There is another bit to Easter though and this encounter with Mary in the garden makes it clear. Jesus says to her as she moves towards him for an embrace, “do not cling to me.” Was Mary told to be two metres away? I appreciate the poetry of Brian Bilston, he’s a genius. He’s just written a poem about social distancing and I include it here:


But this “do not cling” bit is really about Mary being told not to be possessive and to think Jesus was only risen for her. She is given a task to go and tell, beginning with the men who have run ahead of her, seen the empty tomb and scarpered. She is called to be a witness. “I have seen the Lord” she told them. Whether they believed her is another matter! I like what Lis’s Taize book has to say:

“A relationship with the risen Lord turns disciples into living words who call others, in the name of God, to give up all forms of arrogance or despair, in order to become part of a universal communion. To whom can I go to communicate an unexpected joy?”

To answer my own question: is it that death has the final word this Easter? My answer to myself and to those who are reading this is a definite “no” - when all feels dark and full of death and those things we were clinging onto to have been taken away and our eyes are so full of tears we are blind to angels and to the Jesus who stands among us, Jesus comes and calls our name. 

This Easter is like no other we have experienced. But even in a time of great uncertainty and understandable fear we are called to turn round... 

The risen Jesus comes when...
An exhausted nurse still gives her everything to care for the frightened patients on her ward.
A take away gives out free food parcels for the most needy in its town.
A friend rings up someone who is feeling really lonely just to see how they are.
A church provides ways for every member to still feel a part of a community. 
A neighbour gladly does shopping or fetches medicine for someone shielding who cannot leave the house.
We feel no one cares about us and we need our name called. 

Someone said to me a long time ago that over and over again God makes a way out of no way. He has called us by name, we are his.
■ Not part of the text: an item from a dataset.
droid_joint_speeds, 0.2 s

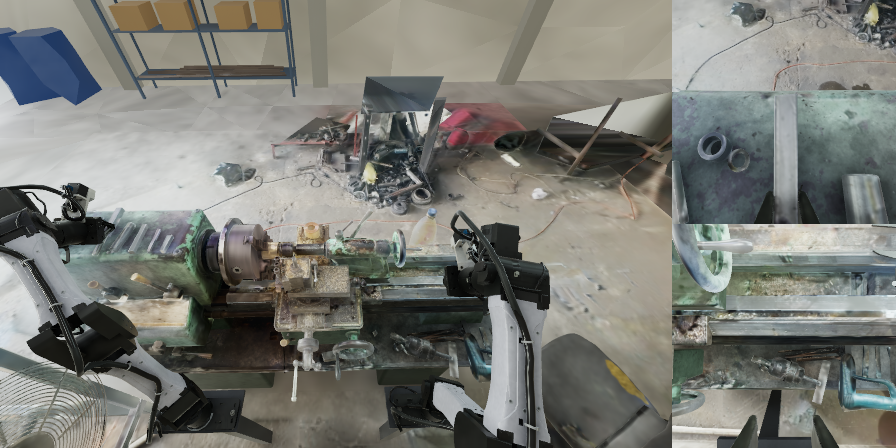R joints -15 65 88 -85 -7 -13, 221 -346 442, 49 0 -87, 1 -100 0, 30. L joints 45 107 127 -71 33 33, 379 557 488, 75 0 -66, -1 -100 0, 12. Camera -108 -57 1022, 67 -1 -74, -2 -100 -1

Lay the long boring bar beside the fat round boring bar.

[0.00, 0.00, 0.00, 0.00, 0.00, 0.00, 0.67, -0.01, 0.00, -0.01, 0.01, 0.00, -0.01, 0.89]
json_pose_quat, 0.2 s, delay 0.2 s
Easter comes to us in our tear filled garden when we think all is dead. 



I do not know when this time of crisis will be over. But I do know there can be Easter joy in it. I think this year we need to look for the small signs that are there to remind us this virus and news of death and despair will not be how things will always be. If you are struggling look out of your window. We are allowed in our gardens and new life and colour are bursting out! 
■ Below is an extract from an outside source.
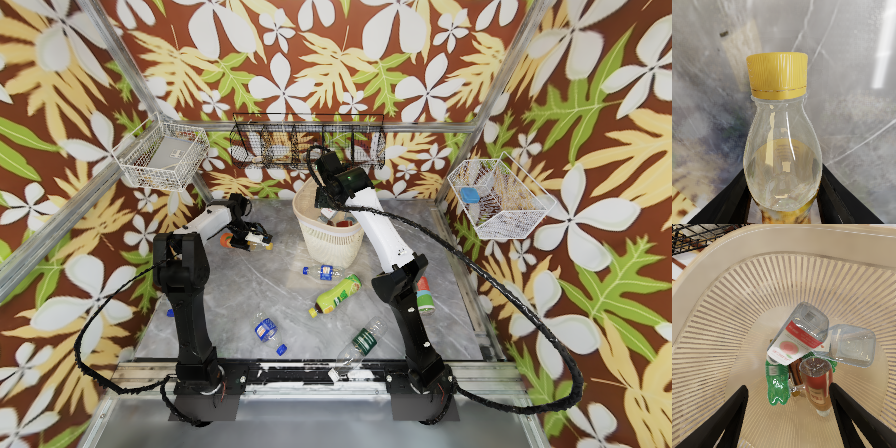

I think I will end with two quotes. Perhaps they might help. The first is from the Bishop of Leeds, Nick Baines from an Easter sermon a few years ago:

“Maybe - for some of you - today might be an Easter Day on which your own transformation might begin. Surely, this is good news. Surely, this can draw from us a Hallelujah of relief and praise - one that means that from this day forward we know ourselves to be a people no longer driven in a threatening and uncertain world by anxiety and fear, but drawn by hope in the God of resurrection who comes to us, where we are, speaks our name, and sends us from the place of death to live life.”

Then I love this quote: God simply keeps reaching down into the dirt of our humanity and resurrecting us from the graves we dig for ourselves through our violence, our lies, our selfishness, our arrogance, and our addictions. And God keeps loving us back to life over and over.” – Nadia Bolz Weber

Resurrection is not just something that happened to Jesus one Sunday two thousand years ago. It’s not just a hope we have for some day in the future when we might live again after our deaths. It’s also something that is happening in us every single day of our lives when we hear our names called and turn and recognise the risen Jesus. And after that, we go and tell — one day outside, for now how we live. This time needs us to live Easter for others and others to live it for us. Even in ways that enable us to all get through the next few months...

Easter comes. We arrive in the dark. We have nothing to say. We turn round. We are called by name.  We are called to be Easter people. We remember that nothing shall separate us from the love of God in Christ Jesus. Not even coronavirus.